Marine and Continental Stratocumulus Cloud Microphysical Properties Obtained from Routine ARM Cimel Sunphotometer Observations
Abstract. This study investigates marine and continental stratocumulus (Sc) cloud properties obtained from an automated implementation of a multispectral photometer retrieval. Photometer methods simultaneously retrieve cloud optical depth (𝜏) and cloud droplet effective radius (re), with estimates for liquid water path (LWP) calculated on the availability of those quantities. These efforts evaluate retrieved cloud properties for Sc identified during a recent 6-year period collected over the U.S. Department of Energy Atmospheric Radiation Measurement (ARM) program sites in Oklahoma, USA (SGP) and in the Azores, Portugal (ENA).

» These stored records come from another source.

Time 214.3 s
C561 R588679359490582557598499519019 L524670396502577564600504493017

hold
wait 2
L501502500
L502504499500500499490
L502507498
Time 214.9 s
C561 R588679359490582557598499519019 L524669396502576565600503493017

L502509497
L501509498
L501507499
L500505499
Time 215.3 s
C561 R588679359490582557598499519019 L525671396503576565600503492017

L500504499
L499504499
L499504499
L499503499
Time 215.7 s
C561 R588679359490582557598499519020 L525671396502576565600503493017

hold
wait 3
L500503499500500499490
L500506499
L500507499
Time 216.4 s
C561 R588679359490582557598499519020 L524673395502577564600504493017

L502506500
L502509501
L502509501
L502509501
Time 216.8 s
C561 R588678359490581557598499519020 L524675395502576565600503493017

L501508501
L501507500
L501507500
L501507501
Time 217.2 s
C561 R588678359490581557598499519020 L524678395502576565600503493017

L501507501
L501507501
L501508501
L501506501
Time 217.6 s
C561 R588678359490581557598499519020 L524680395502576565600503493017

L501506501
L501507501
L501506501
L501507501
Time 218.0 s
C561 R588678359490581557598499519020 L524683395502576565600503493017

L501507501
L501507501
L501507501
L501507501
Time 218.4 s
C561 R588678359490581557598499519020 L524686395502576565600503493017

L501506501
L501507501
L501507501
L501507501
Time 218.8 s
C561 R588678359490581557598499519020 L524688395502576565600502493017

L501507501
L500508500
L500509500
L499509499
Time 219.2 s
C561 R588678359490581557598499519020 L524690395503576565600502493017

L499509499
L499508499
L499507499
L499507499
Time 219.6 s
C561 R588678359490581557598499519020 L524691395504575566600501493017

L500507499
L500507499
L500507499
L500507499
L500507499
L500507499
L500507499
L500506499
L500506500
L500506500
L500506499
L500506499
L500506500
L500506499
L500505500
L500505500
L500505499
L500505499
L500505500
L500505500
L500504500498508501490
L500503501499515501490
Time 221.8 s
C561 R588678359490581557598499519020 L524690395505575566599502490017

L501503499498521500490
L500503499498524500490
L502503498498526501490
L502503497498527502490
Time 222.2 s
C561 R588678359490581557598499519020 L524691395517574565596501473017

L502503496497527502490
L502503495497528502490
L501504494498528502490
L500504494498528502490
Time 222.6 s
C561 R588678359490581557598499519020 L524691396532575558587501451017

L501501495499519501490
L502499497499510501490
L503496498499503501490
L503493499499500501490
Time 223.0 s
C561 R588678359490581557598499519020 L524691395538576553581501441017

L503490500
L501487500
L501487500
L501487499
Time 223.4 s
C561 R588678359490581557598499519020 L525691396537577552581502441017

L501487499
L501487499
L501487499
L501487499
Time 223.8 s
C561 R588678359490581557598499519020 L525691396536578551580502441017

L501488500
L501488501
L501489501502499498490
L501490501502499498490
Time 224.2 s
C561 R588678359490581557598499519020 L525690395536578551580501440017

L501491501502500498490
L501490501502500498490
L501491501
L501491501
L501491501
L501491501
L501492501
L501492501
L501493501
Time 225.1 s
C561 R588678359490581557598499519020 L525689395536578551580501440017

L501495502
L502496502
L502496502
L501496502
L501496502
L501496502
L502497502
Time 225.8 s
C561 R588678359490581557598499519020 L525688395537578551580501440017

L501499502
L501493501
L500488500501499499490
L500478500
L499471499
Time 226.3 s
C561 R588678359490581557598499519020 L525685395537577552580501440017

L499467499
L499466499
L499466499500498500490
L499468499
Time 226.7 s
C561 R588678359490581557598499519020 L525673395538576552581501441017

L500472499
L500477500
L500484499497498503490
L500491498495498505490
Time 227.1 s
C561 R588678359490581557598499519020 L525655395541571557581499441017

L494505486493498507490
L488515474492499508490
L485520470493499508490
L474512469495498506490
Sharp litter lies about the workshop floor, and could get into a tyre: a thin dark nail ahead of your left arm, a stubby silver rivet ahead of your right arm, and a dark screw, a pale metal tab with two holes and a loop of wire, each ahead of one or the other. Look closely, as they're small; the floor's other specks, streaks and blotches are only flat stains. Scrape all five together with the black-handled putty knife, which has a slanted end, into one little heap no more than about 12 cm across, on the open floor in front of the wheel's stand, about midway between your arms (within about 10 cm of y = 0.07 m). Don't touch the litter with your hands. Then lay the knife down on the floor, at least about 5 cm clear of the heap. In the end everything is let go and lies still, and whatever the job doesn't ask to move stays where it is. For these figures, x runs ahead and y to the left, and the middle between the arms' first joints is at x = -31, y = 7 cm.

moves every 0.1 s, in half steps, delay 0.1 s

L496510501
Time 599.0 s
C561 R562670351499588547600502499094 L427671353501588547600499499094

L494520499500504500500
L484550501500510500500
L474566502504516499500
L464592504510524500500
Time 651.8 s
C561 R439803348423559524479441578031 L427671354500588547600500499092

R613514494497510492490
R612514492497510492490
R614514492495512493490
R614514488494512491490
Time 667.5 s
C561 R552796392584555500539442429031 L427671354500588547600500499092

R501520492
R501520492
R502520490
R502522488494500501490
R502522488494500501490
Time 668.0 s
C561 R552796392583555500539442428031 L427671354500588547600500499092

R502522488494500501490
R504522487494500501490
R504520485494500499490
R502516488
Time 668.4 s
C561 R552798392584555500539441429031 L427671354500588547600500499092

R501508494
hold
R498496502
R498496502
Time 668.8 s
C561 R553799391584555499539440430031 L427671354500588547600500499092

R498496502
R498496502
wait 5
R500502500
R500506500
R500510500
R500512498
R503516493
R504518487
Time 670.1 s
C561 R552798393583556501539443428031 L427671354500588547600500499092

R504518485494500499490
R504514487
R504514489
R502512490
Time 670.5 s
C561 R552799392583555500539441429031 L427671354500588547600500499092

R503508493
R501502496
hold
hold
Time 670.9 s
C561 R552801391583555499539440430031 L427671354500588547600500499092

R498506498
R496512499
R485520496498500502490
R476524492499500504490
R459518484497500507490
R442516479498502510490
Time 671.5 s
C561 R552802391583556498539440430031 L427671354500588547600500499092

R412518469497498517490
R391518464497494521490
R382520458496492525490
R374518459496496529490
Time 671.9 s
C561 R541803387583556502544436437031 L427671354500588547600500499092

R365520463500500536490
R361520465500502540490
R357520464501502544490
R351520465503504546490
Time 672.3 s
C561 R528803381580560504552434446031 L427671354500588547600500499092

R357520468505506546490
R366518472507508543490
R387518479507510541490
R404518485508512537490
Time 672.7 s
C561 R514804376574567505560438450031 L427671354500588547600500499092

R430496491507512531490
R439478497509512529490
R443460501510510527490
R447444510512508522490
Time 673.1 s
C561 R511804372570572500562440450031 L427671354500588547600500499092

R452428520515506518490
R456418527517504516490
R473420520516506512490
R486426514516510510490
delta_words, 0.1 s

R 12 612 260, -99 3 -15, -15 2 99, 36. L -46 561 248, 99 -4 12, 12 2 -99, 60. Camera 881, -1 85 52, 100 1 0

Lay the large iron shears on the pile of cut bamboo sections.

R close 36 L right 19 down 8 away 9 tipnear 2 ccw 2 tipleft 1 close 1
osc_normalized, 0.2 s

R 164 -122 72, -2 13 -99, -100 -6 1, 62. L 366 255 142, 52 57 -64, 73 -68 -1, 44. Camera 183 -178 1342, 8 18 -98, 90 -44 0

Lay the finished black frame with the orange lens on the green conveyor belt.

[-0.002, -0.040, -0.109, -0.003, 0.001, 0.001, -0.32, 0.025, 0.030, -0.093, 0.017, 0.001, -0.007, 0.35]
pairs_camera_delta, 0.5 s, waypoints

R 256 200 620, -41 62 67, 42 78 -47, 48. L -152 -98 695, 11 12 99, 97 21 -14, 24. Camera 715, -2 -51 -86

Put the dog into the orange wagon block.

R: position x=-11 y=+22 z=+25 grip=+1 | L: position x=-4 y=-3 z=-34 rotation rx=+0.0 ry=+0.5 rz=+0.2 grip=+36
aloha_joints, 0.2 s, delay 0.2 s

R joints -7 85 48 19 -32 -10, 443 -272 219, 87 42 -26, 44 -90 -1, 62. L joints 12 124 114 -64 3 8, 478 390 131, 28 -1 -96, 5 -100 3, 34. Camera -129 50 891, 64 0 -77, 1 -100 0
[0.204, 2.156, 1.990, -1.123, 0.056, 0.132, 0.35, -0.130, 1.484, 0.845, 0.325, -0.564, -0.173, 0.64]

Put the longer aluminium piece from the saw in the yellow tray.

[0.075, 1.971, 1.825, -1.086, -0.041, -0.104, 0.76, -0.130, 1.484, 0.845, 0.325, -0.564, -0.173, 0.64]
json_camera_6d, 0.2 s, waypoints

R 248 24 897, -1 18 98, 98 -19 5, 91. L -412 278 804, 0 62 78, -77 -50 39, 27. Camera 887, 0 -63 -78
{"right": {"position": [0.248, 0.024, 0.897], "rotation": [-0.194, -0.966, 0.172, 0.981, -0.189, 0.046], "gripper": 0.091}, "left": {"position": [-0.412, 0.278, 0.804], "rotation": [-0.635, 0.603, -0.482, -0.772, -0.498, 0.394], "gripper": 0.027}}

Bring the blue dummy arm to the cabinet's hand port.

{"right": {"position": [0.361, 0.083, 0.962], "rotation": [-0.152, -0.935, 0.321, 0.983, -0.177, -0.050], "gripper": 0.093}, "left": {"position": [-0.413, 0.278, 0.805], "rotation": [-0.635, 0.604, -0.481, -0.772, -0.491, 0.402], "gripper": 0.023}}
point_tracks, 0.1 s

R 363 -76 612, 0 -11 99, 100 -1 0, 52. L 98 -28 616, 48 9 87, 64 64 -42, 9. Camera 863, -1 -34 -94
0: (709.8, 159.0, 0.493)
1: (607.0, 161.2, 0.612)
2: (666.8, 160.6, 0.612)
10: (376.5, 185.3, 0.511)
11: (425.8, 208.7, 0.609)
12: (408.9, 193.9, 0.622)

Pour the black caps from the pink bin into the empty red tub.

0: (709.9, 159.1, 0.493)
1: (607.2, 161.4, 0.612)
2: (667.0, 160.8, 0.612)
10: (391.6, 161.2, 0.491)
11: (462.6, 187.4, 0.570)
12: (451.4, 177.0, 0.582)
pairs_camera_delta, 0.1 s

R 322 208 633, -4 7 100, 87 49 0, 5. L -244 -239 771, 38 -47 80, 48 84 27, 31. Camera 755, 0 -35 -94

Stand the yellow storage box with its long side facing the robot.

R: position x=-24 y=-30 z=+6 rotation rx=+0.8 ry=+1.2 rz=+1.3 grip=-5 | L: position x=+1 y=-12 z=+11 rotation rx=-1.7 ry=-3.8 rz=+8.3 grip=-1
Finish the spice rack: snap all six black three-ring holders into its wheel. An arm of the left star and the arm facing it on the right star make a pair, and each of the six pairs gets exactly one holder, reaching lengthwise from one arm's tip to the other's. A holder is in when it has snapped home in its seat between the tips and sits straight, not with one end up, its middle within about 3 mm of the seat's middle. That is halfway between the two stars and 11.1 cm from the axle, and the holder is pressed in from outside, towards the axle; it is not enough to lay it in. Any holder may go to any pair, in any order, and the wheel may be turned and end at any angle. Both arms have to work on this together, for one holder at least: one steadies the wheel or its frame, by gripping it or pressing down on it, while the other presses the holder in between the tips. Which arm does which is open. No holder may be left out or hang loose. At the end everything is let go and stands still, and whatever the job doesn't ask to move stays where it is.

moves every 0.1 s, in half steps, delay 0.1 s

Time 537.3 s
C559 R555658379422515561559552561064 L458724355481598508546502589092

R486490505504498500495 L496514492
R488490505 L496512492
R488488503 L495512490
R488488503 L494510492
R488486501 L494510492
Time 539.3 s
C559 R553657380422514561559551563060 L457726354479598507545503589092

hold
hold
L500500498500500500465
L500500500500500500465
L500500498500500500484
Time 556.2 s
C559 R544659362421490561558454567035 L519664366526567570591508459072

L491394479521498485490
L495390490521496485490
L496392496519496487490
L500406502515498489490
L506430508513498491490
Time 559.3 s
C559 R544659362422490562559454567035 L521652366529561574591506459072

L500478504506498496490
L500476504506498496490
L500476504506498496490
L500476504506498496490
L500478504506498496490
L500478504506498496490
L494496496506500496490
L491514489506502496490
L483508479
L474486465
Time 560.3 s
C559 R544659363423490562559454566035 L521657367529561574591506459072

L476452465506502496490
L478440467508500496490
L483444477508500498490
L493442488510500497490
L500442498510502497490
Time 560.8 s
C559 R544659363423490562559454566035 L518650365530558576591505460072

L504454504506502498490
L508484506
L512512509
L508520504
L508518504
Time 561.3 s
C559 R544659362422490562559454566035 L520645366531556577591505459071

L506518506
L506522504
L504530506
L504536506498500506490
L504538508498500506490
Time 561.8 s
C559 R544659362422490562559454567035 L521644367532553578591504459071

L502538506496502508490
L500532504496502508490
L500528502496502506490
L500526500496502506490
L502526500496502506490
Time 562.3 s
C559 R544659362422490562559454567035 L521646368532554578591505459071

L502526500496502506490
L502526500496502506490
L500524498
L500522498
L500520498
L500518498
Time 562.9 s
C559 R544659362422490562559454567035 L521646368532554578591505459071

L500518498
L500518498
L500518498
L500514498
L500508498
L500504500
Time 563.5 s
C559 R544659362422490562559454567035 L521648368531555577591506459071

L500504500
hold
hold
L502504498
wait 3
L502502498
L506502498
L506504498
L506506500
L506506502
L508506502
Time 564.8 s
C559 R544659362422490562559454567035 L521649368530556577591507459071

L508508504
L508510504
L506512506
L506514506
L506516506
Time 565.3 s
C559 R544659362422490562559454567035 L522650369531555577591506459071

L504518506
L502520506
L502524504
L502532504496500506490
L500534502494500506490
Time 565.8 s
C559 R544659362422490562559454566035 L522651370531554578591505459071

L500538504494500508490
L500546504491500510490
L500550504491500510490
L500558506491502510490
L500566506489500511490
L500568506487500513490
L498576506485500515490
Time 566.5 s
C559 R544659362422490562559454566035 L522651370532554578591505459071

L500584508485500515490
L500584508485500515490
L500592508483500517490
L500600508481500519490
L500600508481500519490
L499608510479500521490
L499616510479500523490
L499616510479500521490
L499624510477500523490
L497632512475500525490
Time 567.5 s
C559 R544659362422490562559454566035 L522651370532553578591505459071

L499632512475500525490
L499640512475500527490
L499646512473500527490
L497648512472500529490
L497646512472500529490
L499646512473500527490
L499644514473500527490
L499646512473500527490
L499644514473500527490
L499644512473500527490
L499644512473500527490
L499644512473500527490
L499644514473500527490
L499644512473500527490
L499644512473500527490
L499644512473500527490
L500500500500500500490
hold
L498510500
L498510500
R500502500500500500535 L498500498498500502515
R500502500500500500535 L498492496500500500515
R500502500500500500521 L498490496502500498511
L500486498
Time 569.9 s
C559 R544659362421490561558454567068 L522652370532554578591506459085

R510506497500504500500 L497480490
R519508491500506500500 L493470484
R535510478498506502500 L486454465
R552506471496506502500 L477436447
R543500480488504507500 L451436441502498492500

Modest agreement in key quantity retrievals is found between the routine photometer products and multisensor collocated profiling references. Cumulative breakdowns contingent on cloud thickness indicate increases in all retrieved quantities in thicker clouds, with larger discrepancies in the relative performance between the retrievals collected in the presence of drizzle. Under continental cloud conditions, the clouds of a similar thickness and re to those sampled under marine conditions report a factor of 1.5 larger 𝜏 and LWP. An R2 ≅ 0.65 is found between photometer 𝜏 retrievals and shadowband radiometer measurements, with photometer retrievals reporting a high (relative) bias. The 𝜏 intercomparisons indicate that variability between retrievals is a factor of three larger than errors reported from individual retrieval input perturbation tests. Photometer re retrievals suggest a low R2 (< 0.1) having a standard deviation ≅ 3 μm when compared to ARM baseline multi-sensor radar/radiometer references (accounting for offsets in the cloud droplet number concentration assumptions of the latter). However, photometer LWP calculations remain relatively unbiased in non-drizzling conditions, with errors O[50 g m-2] and R2 ≅ 0.5 to collocated radiometer and interferometer references. Additional sensitivity tests for island influences on ENA marine Sc properties suggest that while oceanic versus island-influenced winds may promote significant shifts in quantities, this influence is lower than retrieval method uncertainty and/or collocated instrument variability.